Ultraviolet by R.J. Anderson
My rating: 4 of 5 stars
If I remember right, this was compared to one of my favorite books by an author I read for the first time (and I think a debut?): The Unbecoming of Maya Dryer. And I see why, although for me what comes to mind are two other books (one I did not finish yet). These are both taking place in a mental institution, as does this one: I Never Promised You a Rose Garden and Red Orc's Rage.
All highly recommended (even though I did yet finish "... Rose Garden").
Farmer's "Red Orc's Rage" has a similar concept like this one, I do not count that as a spoiler, at least I hope not, or that most will not know both. Farmer will probably be read after reading the first 5 books in the "Word of tiers"-series, without knowledge of that, it might seem overly weird.

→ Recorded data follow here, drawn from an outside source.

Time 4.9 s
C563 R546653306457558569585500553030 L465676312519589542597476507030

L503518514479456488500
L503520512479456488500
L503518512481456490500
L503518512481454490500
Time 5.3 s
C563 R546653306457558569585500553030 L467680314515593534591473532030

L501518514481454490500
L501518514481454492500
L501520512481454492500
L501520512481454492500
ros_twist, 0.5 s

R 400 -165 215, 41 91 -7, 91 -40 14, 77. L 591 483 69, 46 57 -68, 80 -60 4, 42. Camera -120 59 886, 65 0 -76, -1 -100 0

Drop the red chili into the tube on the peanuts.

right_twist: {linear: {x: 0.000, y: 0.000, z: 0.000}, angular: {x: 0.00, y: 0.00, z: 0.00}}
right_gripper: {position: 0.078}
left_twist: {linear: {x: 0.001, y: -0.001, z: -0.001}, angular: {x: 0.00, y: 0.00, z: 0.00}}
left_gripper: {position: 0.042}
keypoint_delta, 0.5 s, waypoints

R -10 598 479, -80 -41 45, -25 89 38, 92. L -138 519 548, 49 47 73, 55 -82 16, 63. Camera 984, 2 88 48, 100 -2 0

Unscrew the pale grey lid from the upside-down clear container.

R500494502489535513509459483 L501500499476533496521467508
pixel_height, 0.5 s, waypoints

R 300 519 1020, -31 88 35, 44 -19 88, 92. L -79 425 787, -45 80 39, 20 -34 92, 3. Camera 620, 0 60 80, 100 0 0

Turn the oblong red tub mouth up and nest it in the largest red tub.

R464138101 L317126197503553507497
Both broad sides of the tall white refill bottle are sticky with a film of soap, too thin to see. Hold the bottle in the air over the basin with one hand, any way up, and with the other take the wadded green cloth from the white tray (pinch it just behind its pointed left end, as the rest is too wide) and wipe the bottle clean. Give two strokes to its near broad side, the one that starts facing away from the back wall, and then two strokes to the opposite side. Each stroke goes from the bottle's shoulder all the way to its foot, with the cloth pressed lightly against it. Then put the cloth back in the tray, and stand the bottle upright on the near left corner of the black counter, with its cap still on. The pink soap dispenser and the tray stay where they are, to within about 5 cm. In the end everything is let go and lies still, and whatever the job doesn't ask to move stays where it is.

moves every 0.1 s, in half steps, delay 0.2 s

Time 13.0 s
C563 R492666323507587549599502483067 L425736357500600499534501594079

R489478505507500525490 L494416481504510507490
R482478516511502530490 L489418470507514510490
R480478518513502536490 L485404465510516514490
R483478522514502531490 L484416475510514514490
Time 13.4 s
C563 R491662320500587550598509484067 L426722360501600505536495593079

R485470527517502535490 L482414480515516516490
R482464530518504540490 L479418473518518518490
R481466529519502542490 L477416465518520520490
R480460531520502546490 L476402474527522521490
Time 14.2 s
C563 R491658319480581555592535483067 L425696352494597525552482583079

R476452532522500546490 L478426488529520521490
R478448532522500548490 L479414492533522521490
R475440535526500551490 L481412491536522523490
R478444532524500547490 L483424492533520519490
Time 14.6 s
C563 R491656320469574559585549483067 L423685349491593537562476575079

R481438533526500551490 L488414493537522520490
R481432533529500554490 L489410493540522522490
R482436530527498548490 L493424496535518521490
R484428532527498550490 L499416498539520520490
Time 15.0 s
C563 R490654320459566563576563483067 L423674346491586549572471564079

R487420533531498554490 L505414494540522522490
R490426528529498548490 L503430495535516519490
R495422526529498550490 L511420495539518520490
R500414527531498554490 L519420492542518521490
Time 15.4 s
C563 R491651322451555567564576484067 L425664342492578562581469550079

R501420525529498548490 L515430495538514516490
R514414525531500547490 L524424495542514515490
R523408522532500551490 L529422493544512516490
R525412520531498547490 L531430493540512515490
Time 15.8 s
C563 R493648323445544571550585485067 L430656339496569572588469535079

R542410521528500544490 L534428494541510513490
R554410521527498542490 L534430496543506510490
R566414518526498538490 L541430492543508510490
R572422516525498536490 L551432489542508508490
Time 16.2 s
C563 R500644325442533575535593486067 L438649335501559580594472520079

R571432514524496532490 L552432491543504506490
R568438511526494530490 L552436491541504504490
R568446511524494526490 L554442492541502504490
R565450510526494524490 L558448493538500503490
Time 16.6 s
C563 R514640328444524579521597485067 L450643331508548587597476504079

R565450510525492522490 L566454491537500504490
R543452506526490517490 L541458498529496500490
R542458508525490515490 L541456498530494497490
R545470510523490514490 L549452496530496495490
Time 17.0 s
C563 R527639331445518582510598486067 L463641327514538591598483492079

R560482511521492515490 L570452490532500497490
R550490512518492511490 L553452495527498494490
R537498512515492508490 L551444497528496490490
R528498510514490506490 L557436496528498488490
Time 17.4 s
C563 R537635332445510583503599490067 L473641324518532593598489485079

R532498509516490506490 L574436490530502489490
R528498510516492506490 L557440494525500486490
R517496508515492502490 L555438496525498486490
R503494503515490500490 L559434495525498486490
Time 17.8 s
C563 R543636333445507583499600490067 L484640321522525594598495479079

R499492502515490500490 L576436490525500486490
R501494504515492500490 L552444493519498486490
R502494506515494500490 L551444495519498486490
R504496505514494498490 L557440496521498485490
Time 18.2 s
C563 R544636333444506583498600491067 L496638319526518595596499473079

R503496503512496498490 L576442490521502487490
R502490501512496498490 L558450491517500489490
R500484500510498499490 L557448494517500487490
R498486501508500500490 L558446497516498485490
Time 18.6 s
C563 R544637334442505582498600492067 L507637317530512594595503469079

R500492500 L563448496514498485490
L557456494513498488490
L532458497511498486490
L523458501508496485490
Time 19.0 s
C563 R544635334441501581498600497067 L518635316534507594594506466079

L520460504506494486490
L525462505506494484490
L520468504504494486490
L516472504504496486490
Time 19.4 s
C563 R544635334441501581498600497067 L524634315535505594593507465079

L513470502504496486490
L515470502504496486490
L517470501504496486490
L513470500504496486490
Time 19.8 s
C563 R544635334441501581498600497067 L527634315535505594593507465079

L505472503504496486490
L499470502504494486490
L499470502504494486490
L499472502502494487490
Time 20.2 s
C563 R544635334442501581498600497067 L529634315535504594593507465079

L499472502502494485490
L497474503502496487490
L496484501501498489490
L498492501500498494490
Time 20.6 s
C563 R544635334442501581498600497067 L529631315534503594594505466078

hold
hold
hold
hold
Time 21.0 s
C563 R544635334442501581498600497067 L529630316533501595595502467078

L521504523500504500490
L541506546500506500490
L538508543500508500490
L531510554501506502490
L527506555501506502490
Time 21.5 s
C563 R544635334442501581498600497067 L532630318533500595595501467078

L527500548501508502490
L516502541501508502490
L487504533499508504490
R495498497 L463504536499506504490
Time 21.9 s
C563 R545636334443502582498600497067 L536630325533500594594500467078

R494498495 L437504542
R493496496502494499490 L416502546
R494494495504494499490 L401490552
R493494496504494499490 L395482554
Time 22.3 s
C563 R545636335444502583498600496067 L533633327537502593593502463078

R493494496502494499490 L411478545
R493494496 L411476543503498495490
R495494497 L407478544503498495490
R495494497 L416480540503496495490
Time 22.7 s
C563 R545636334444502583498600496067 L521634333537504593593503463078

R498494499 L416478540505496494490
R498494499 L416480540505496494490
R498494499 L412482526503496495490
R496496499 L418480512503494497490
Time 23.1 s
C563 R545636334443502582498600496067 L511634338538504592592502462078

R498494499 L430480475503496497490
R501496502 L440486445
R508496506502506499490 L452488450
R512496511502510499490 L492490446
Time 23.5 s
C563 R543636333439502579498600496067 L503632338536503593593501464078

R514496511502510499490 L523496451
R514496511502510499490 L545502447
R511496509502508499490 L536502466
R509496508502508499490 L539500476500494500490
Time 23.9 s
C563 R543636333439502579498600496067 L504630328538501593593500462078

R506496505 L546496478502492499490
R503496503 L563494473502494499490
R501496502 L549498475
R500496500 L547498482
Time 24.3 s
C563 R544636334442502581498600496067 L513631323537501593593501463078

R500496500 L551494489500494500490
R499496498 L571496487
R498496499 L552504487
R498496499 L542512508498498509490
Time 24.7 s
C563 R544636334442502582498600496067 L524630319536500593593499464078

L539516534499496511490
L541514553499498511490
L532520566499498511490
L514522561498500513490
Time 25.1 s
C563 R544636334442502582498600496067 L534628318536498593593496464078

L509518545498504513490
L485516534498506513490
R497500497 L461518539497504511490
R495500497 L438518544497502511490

So, how about reviewing this one without spoiling anything?
A bit short, but there is a sequel, which I have already bought, when I bought this one.
The female MC struggles with a bad thing that happened, leading to her own mother calling the police and getting her committed into an insane asylum. All this takes place in Canada, although regrettably (I like to look up places on Google Earth) some of it is made up.
Alison (the heroine) reveals on the first page that she has killed someone. This sets the stage for her twisted journey inside the Asylum, given drugs, questioned by police and her doctor, bullied by inmates and constantly thinking about what happened and what to reveal and what to do.
Another doctor, Faraday (sic!), helps her and diagnoses her conditions. Just then you think, it might get in a romance direction, the story takes a left exit and reveals how much Alison (and the reader) does not know, I have not guessed most twists, so thats a plus.
Another twist, and then - the ending, which is ok for me, open enough for a sequel, rather realistic (for me, others may think different).
Although I do not see too many similarities to Mara Dryer, this is good, not totally 5 stars, but 4 highly recommended and I will surely read the next book after taking a breather with something different. As a trilogy it could be as earth-shattering as Mara Dryer, but I think it was planned for two books, with the second book taking another turn, if I guess right.